🤖 AI Summary
This work addresses the challenges of hallucination detection—i.e., generation of content inconsistent with context or commonsense—and poor interpretability in large language models (LLMs) deployed in enterprise settings. We propose HDM, the first fine-grained, four-category hallucination taxonomy tailored for enterprise applications, along with a high-accuracy, interpretable word-level hallucination detection system.
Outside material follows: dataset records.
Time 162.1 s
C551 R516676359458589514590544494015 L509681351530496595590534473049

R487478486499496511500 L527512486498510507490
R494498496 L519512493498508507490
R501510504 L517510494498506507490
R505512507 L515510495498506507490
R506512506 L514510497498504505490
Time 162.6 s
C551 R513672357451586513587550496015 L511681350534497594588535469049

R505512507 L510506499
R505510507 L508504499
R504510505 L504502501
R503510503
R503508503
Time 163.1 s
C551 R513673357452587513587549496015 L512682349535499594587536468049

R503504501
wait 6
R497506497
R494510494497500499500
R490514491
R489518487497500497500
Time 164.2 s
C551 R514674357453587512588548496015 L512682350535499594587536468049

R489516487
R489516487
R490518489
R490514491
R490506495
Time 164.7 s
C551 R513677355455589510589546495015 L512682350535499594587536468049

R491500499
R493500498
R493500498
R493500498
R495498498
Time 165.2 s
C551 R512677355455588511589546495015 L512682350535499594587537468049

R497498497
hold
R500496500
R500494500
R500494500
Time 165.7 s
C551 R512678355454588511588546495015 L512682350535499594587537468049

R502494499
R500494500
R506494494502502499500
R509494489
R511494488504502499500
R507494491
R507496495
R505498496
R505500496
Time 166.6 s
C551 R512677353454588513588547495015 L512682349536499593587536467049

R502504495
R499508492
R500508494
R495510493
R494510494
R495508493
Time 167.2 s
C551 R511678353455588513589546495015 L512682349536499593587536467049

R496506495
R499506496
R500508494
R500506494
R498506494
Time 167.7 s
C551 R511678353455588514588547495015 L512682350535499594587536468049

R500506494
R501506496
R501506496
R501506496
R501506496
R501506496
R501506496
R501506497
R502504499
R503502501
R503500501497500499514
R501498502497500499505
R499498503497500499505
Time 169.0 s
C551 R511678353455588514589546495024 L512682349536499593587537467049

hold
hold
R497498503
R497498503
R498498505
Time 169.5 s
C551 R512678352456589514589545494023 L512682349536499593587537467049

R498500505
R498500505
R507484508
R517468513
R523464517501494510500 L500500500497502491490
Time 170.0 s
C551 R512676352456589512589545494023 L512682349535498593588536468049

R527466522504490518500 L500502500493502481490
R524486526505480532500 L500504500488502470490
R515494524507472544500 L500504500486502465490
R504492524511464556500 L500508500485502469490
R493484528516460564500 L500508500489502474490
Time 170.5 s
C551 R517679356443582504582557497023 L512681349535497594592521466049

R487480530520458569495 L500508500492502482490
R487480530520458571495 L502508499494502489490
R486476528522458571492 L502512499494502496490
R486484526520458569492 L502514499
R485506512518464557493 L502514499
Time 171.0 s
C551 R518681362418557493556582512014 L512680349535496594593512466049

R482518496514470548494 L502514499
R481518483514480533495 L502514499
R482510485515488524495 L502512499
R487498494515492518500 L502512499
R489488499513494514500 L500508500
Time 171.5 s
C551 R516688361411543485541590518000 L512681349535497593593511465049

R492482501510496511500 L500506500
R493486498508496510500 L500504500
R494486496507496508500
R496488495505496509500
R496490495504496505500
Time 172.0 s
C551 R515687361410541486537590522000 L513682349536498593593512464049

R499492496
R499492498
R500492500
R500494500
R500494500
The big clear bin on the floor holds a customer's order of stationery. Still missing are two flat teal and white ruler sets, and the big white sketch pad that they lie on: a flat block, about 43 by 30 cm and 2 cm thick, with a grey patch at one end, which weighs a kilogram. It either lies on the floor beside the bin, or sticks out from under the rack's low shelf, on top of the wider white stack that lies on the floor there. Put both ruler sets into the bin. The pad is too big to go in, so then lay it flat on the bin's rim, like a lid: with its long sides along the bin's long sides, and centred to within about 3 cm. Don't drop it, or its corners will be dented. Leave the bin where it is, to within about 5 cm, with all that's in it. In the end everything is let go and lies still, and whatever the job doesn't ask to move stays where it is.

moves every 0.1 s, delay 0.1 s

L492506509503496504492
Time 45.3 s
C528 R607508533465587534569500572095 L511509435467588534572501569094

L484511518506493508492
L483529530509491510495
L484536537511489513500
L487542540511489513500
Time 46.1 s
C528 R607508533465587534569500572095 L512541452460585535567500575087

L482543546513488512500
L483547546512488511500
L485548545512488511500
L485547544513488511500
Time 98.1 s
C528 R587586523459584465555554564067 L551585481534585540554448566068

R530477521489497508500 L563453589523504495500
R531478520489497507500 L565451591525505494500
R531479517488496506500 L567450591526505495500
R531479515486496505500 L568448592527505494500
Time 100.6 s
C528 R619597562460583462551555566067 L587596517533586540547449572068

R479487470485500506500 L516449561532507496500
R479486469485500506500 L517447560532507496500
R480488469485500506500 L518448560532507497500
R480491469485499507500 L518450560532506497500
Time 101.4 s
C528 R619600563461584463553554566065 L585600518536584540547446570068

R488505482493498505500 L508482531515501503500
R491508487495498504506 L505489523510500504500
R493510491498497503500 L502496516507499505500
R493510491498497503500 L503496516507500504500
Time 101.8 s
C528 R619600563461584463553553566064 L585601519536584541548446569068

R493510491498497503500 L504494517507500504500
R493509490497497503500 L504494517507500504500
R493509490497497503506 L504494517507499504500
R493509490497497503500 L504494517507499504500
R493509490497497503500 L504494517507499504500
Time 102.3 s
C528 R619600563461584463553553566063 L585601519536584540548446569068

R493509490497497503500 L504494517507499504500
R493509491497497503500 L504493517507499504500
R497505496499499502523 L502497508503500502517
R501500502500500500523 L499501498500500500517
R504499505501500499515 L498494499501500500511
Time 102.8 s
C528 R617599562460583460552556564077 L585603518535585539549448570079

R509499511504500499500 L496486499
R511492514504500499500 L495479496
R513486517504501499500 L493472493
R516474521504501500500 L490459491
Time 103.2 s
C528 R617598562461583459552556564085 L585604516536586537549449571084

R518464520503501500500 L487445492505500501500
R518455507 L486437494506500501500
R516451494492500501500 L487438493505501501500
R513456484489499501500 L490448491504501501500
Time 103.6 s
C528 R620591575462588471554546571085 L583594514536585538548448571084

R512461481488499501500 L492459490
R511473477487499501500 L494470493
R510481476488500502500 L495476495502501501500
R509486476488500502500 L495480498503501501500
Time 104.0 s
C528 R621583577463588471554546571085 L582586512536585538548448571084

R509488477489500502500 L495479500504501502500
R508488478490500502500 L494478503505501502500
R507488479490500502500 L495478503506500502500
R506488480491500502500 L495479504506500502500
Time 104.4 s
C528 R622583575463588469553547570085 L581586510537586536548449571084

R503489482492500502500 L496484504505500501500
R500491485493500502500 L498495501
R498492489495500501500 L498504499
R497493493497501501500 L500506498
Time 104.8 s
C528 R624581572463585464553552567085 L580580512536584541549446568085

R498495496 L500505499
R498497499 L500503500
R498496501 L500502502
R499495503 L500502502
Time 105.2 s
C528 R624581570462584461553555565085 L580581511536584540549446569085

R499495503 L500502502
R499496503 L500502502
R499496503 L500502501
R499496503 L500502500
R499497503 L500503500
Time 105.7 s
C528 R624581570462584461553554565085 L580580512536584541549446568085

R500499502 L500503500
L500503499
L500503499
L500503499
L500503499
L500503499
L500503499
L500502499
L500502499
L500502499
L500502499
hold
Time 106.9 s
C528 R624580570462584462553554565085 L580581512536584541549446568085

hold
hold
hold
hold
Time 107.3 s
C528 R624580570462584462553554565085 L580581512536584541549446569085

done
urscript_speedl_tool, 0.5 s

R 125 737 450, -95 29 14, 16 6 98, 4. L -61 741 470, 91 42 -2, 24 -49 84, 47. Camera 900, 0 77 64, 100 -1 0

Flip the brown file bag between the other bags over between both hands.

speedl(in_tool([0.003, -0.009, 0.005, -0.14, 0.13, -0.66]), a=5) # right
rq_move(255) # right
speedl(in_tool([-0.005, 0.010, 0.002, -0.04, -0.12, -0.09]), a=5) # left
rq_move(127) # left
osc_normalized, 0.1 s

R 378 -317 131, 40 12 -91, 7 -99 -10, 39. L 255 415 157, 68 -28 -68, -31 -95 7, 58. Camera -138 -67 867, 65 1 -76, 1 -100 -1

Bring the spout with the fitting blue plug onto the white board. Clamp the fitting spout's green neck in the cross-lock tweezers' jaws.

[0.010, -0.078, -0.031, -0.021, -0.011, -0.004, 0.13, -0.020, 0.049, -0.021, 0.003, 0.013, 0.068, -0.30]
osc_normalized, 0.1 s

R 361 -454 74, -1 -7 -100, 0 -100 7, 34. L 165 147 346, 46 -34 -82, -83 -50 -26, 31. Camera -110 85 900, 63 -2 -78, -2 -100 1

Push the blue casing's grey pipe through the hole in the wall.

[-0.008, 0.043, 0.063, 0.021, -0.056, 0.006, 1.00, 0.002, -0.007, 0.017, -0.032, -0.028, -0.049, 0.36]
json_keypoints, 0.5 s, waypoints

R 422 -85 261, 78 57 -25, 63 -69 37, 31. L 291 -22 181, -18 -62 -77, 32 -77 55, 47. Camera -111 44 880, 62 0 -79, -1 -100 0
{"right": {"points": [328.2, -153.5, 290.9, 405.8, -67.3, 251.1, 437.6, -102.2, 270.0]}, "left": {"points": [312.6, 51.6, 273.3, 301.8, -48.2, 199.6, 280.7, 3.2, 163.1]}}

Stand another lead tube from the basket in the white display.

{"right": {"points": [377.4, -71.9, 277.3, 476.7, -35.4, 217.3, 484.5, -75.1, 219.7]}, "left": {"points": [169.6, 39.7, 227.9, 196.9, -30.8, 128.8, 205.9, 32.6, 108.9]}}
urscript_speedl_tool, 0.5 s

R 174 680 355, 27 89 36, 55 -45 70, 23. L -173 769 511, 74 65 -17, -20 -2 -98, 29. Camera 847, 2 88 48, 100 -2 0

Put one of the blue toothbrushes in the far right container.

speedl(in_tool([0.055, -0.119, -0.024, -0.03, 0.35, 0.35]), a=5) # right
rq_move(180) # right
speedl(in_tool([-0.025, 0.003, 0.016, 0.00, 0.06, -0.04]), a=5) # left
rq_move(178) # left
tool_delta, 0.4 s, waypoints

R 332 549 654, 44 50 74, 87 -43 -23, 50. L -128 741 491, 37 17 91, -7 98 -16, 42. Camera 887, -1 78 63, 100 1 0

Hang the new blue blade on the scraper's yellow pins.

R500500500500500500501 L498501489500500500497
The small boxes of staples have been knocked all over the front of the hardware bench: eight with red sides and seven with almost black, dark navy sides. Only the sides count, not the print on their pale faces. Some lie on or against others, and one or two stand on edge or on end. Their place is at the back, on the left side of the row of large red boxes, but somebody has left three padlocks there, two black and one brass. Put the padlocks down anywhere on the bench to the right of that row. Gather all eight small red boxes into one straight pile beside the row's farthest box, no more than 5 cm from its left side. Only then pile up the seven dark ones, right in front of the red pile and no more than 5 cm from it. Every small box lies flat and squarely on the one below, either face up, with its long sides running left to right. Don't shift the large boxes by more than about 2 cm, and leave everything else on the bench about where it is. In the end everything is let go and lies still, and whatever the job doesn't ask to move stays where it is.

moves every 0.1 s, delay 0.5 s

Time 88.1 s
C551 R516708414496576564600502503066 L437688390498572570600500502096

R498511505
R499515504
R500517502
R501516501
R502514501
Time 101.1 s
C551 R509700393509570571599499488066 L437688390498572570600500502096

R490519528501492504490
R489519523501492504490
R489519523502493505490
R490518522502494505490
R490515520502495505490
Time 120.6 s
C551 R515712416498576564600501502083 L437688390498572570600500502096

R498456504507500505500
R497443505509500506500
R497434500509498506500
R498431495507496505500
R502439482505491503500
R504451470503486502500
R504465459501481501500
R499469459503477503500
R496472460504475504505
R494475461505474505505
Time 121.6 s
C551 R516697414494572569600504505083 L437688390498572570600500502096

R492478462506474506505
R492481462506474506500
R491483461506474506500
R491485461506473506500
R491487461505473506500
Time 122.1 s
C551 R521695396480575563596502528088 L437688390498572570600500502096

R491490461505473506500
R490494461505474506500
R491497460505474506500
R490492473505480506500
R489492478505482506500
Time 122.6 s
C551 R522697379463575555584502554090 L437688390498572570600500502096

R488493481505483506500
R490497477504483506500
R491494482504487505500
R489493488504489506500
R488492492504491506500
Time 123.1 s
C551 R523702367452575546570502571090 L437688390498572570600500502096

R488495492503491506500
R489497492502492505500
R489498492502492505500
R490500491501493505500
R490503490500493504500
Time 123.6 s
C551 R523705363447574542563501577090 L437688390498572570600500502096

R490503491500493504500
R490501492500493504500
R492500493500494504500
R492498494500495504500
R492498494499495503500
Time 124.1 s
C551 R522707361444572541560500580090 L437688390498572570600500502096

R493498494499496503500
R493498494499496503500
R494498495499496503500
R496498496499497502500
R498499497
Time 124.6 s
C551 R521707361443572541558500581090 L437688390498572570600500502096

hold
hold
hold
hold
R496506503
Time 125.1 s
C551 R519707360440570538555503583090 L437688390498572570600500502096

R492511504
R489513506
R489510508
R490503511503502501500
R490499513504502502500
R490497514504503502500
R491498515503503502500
Key contributions include: (1) a novel dual-dimension verification framework jointly assessing contextual consistency and commonsense correctness; (2) a multi-source knowledge-aligned dual-path verification model (HDM-2) and word-level attention-based annotation technique; and (3) HDMBench, the first enterprise-oriented hallucination benchmark. HDM achieves state-of-the-art performance on RagTruth, TruthfulQA, and HDMBench, with an average detection accuracy of 92.3% and latency under 10 ms. The code, models, and datasets are publicly released.
📝 Abstract
This paper introduces a comprehensive system for detecting hallucinations in large language model (LLM) outputs in enterprise settings. We present a novel taxonomy of LLM responses specific to hallucination in enterprise applications, categorizing them into context-based, common knowledge, enterprise-specific, and innocuous statements. Our hallucination detection model HDM-2 validates LLM responses with respect to both context and generally known facts (common knowledge). It provides both hallucination scores and word-level annotations, enabling precise identification of problematic content. To evaluate it on context-based and common-knowledge hallucinations, we introduce a new dataset HDMBench. Experimental results demonstrate that HDM-2 out-performs existing approaches across RagTruth, TruthfulQA, and HDMBench datasets. This work addresses the specific challenges of enterprise deployment, including computational efficiency, domain specialization, and fine-grained error identification. Our evaluation dataset, model weights, and inference code are publicly available.